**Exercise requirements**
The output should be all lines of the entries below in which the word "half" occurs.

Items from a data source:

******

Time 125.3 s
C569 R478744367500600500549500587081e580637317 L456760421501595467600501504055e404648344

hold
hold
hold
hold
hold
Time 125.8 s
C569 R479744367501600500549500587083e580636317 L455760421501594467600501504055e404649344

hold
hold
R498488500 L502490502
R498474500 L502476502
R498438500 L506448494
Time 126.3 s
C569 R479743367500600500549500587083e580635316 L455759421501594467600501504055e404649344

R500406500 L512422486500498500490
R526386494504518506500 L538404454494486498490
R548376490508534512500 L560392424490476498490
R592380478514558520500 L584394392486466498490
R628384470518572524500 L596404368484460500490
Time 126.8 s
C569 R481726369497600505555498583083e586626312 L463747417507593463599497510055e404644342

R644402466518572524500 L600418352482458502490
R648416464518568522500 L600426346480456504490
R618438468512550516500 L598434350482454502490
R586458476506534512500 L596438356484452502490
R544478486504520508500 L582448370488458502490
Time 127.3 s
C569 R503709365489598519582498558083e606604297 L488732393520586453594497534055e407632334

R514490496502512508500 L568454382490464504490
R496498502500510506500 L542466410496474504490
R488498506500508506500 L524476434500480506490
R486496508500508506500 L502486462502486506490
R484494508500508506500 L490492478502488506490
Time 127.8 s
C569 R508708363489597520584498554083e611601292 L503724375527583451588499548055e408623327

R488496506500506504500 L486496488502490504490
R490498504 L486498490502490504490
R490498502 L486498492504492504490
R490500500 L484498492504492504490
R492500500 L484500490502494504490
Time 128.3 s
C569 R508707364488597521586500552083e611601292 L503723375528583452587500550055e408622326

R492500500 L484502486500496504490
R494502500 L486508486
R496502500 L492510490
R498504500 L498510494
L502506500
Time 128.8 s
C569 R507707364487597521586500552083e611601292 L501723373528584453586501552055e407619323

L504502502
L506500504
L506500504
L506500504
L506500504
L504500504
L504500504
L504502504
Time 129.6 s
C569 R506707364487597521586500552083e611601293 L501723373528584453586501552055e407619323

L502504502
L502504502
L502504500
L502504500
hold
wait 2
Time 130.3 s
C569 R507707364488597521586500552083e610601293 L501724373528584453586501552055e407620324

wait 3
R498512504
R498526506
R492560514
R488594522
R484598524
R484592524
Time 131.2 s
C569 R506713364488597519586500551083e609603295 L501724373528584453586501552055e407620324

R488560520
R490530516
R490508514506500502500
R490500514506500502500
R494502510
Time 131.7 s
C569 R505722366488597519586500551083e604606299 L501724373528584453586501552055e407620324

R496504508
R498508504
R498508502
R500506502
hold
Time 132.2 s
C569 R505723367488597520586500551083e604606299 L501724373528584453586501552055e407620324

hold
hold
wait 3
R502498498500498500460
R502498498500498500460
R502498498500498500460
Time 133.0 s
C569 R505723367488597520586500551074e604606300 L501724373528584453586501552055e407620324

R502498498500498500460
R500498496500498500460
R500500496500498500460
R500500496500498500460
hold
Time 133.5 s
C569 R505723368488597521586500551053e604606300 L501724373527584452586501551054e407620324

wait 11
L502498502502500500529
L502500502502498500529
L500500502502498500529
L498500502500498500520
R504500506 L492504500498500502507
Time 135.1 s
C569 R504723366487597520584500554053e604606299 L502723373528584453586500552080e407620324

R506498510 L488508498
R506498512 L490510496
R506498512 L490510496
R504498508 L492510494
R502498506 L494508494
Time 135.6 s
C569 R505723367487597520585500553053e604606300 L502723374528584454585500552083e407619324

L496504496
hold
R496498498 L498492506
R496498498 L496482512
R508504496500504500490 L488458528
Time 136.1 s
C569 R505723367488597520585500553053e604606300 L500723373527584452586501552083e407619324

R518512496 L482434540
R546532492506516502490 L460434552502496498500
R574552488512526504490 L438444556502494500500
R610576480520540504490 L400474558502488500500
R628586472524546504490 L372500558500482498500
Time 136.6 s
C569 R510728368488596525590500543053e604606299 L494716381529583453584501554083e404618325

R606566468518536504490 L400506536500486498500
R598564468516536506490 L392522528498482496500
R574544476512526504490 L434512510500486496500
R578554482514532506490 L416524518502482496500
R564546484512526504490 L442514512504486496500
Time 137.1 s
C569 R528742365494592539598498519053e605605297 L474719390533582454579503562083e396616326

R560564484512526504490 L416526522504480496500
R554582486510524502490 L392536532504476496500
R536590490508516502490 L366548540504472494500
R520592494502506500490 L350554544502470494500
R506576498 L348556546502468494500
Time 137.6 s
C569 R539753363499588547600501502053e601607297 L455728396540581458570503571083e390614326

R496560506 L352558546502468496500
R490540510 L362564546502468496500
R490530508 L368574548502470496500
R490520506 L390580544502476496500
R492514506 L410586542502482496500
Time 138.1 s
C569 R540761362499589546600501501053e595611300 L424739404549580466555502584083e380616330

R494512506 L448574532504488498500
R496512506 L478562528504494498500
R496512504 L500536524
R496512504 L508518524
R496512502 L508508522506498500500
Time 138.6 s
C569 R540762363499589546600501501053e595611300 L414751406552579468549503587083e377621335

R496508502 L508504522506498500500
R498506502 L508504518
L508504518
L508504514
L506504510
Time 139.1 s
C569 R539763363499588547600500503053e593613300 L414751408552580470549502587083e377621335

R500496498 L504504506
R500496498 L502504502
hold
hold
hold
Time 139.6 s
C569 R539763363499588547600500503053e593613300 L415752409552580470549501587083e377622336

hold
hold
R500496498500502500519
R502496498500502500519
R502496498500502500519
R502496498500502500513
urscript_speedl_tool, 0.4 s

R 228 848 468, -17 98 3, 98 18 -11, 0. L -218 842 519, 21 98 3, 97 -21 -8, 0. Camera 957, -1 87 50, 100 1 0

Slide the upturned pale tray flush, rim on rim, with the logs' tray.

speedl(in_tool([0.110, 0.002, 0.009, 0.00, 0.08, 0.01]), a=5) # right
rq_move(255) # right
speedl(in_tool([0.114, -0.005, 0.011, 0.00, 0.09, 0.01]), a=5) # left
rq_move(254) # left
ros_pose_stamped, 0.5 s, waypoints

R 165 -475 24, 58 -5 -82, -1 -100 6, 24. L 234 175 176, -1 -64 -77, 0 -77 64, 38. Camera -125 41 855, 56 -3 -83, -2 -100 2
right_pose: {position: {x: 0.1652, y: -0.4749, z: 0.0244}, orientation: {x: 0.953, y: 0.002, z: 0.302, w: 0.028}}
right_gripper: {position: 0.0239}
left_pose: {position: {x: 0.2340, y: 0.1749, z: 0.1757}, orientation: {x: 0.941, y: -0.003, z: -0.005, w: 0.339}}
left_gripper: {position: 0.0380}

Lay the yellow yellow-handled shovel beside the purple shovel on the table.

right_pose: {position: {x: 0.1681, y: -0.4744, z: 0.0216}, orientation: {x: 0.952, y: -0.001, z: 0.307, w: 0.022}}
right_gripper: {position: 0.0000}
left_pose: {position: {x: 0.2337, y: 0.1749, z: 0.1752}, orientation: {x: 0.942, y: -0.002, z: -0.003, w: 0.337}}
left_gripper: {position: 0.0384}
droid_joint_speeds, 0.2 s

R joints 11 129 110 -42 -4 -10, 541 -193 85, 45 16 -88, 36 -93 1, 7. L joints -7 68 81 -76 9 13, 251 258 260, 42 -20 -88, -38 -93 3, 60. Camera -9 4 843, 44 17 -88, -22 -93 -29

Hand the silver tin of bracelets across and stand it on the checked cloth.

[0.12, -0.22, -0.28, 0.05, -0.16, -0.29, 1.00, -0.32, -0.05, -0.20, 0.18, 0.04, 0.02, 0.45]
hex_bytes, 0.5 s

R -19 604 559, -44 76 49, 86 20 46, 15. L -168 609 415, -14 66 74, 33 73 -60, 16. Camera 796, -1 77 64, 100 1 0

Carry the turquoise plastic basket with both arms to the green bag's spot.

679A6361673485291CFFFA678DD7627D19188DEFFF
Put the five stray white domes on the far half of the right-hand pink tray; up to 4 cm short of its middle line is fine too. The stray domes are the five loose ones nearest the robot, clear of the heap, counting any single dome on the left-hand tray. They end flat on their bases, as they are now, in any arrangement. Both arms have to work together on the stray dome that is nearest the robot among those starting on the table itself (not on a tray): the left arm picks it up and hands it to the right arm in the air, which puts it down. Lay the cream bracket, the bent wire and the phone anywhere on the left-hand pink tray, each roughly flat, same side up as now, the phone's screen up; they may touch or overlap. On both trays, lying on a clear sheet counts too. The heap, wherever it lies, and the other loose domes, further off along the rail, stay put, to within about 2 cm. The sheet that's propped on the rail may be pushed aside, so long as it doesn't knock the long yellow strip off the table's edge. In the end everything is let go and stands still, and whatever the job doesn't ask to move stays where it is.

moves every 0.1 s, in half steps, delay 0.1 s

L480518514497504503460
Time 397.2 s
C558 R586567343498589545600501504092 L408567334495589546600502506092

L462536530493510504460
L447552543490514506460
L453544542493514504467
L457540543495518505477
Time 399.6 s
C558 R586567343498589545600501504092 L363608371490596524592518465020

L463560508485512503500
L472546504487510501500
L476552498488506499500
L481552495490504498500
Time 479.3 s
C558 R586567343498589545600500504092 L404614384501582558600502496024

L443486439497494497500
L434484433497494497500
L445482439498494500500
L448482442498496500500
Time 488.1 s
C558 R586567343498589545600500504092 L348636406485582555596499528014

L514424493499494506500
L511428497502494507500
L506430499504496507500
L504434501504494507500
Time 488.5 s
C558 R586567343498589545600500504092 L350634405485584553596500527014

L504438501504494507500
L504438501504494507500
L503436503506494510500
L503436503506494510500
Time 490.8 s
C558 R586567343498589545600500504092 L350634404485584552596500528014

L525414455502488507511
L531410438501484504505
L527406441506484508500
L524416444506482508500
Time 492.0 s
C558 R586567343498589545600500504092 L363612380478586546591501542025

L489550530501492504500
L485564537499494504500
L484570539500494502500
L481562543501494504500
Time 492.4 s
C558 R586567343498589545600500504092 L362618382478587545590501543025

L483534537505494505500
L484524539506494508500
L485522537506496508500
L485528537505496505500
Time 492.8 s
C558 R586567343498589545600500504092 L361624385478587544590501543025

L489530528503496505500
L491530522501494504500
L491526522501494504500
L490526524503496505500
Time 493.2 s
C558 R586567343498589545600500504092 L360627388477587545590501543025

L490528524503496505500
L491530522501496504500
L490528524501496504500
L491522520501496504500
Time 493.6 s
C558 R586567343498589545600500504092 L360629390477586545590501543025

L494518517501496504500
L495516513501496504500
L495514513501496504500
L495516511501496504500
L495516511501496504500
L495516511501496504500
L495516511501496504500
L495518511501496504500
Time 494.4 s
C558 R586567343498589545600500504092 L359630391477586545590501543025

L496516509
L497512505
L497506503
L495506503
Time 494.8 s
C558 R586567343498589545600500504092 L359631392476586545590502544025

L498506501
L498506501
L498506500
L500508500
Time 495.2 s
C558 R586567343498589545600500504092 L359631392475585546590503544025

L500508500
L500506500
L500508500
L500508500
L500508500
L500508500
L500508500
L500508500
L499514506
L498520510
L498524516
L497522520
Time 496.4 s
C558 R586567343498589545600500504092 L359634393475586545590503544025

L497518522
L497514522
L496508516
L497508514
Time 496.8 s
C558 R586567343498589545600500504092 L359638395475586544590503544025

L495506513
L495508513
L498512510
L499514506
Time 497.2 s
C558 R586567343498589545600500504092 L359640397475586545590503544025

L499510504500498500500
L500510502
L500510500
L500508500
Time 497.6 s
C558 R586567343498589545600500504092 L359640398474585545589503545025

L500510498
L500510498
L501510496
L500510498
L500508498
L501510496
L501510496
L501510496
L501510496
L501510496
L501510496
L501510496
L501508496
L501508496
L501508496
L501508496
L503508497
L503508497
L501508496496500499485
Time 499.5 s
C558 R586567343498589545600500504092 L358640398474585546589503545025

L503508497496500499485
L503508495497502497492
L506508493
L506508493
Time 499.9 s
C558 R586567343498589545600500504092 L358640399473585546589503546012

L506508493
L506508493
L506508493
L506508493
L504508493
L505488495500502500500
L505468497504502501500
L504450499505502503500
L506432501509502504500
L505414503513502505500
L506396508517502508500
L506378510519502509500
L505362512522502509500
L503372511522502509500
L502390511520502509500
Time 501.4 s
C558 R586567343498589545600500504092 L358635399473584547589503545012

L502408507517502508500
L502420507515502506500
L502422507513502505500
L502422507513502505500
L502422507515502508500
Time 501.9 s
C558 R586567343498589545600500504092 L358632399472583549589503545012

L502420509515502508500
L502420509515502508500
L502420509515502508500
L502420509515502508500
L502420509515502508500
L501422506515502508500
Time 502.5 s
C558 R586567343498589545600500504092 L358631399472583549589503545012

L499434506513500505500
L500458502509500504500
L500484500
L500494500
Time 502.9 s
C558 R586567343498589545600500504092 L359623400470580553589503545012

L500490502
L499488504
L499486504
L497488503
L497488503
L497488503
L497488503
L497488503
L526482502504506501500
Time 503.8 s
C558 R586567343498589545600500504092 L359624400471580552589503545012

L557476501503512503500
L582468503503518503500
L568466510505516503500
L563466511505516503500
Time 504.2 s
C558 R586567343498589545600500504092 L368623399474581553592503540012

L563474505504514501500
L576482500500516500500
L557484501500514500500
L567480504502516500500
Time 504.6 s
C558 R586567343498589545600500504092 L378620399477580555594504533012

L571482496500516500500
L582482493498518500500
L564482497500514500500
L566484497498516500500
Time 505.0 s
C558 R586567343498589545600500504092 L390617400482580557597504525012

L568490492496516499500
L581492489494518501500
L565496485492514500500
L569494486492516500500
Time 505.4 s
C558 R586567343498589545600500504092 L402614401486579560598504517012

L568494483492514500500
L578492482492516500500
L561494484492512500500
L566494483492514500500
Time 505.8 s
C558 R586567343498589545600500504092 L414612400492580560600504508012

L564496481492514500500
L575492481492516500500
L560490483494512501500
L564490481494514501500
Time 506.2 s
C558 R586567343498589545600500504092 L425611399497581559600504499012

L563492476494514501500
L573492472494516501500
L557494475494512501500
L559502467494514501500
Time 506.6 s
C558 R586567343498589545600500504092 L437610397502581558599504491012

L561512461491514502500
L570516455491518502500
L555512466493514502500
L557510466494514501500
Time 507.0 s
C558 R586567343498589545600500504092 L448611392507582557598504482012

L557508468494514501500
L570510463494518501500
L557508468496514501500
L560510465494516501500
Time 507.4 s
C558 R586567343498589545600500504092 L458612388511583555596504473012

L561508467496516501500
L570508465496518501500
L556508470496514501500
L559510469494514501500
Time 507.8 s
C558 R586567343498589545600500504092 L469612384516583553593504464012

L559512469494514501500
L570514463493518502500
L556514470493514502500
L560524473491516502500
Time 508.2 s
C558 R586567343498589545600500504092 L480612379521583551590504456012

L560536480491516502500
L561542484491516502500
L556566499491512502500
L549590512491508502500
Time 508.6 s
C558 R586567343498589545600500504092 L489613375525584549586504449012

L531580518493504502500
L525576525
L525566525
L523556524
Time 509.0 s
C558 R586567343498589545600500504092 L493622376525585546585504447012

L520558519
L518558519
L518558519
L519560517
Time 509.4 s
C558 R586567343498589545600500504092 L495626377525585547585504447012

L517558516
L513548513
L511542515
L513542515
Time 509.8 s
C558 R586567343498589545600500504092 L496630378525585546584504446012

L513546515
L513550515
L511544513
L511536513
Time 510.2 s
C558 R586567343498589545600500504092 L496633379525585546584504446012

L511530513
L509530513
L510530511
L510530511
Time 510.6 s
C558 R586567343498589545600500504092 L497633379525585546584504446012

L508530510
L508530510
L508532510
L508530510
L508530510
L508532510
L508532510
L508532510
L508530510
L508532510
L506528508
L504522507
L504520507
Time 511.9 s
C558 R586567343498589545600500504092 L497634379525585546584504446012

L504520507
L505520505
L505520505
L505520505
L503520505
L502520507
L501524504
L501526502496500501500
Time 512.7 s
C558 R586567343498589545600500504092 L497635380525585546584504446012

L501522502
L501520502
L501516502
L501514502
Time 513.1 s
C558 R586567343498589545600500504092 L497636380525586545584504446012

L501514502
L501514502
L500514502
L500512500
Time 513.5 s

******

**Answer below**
Put the five stray white domes on the far half of the right-hand pink tray; up to 4 cm short of its middle line is fine too. The stray domes are the five loose ones nearest the robot, clear of the heap, counting any single dome on the left-hand tray. They end flat on their bases, as they are now, in any arrangement. Both arms have to work together on the stray dome that is nearest the robot among those starting on the table itself (not on a tray): the left arm picks it up and hands it to the right arm in the air, which puts it down. Lay the cream bracket, the bent wire and the phone anywhere on the left-hand pink tray, each roughly flat, same side up as now, the phone's screen up; they may touch or overlap. On both trays, lying on a clear sheet counts too. The heap, wherever it lies, and the other loose domes, further off along the rail, stay put, to within about 2 cm. The sheet that's propped on the rail may be pushed aside, so long as it doesn't knock the long yellow strip off the table's edge. In the end everything is let go and stands still, and whatever the job doesn't ask to move stays where it is.
moves every 0.1 s, in half steps, delay 0.1 s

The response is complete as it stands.